Effect of axially varying sandpaper roughness on bubbly drag reduction in Taylor-Couette turbulence

TL;DR

This study experimentally examines how alternating rough and smooth walls in Taylor-Couette flow affect bubbly drag reduction, revealing that roughness patterns influence bubble distribution and drag reduction effectiveness.

Contribution

It introduces a novel experimental setup with alternating rough and smooth wall patterns to analyze their impact on bubbly drag reduction in Taylor-Couette turbulence.

Findings

Alternating rough and smooth walls enhance bubbly drag reduction compared to fully rough walls.

Roughness induces more uniform bubble distribution and increased turbulence.

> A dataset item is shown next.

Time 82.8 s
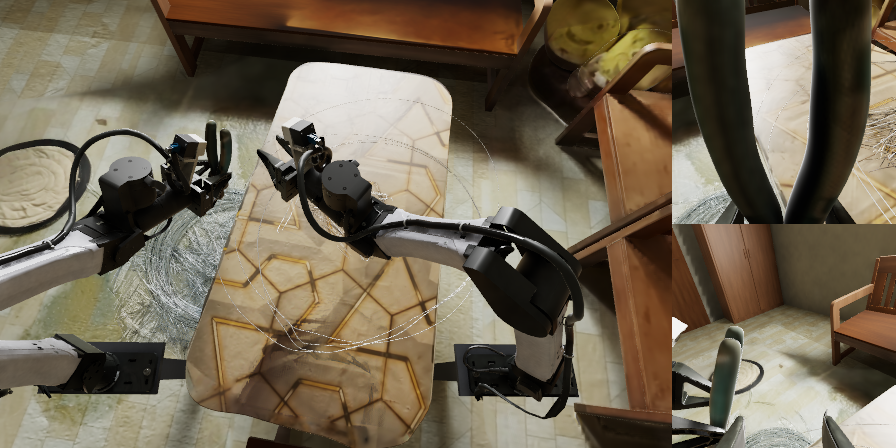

Maximum drag reduction is achieved at specific roughness patterns and flow conditions.

Abstract

We experimentally investigate the influence of alternating rough and smooth walls on bubbly drag reduction (DR). We apply rough sandpaper bands of width $s$ between $48.4\,mm$ and $148.5\,mm$, and roughness height $k = 695\,{\mu}m$, around the smooth inner cylinder (IC) of the Twente Turbulent Taylor-Couette facility. Between sandpaper bands, the IC is left uncovered over similar width $s$, resulting in alternating rough and smooth bands, a constant pattern in axial direction. We measure the DR in water that originates from introducing air bubbles to the fluid at (shear) Reynolds numbers $\textit{Re}_s$ ranging from $0.5 \times 10^6$ to $1.8 \times 10^6$. Results are compared to bubbly DR measurements with a completely smooth IC and an IC that is completely covered with sandpaper of the same roughness $k$. The outer cylinder is left smooth for all variations. Results are also compared to bubbly DR measurements where a smooth outer cylinder is rotating in opposite direction to the smooth IC. This counter rotation induces secondary flow structures that are very similar to those observed when the IC is composed of alternating rough and smooth bands. For the measurements with roughness, the bubbly DR is found to initially increase more strongly with $\textit{Re}_s$, before levelling off to reach a value that no longer depends on $\textit{Re}_s$. This is attributed to a more even axial distribution of the air bubbles, resulting from the increased turbulence intensity of the flow compared to flow over a completely smooth wall at the same $\textit{Re}_s$. The air bubbles are seen to accumulate at the rough wall sections in the flow. Here, locally, the drag is largest and so the drag reducing effect of the bubbles is felt strongest. Therefore, a larger maximum value of bubbly DR is found for the alternating rough and smooth walls compared to the completely rough wall.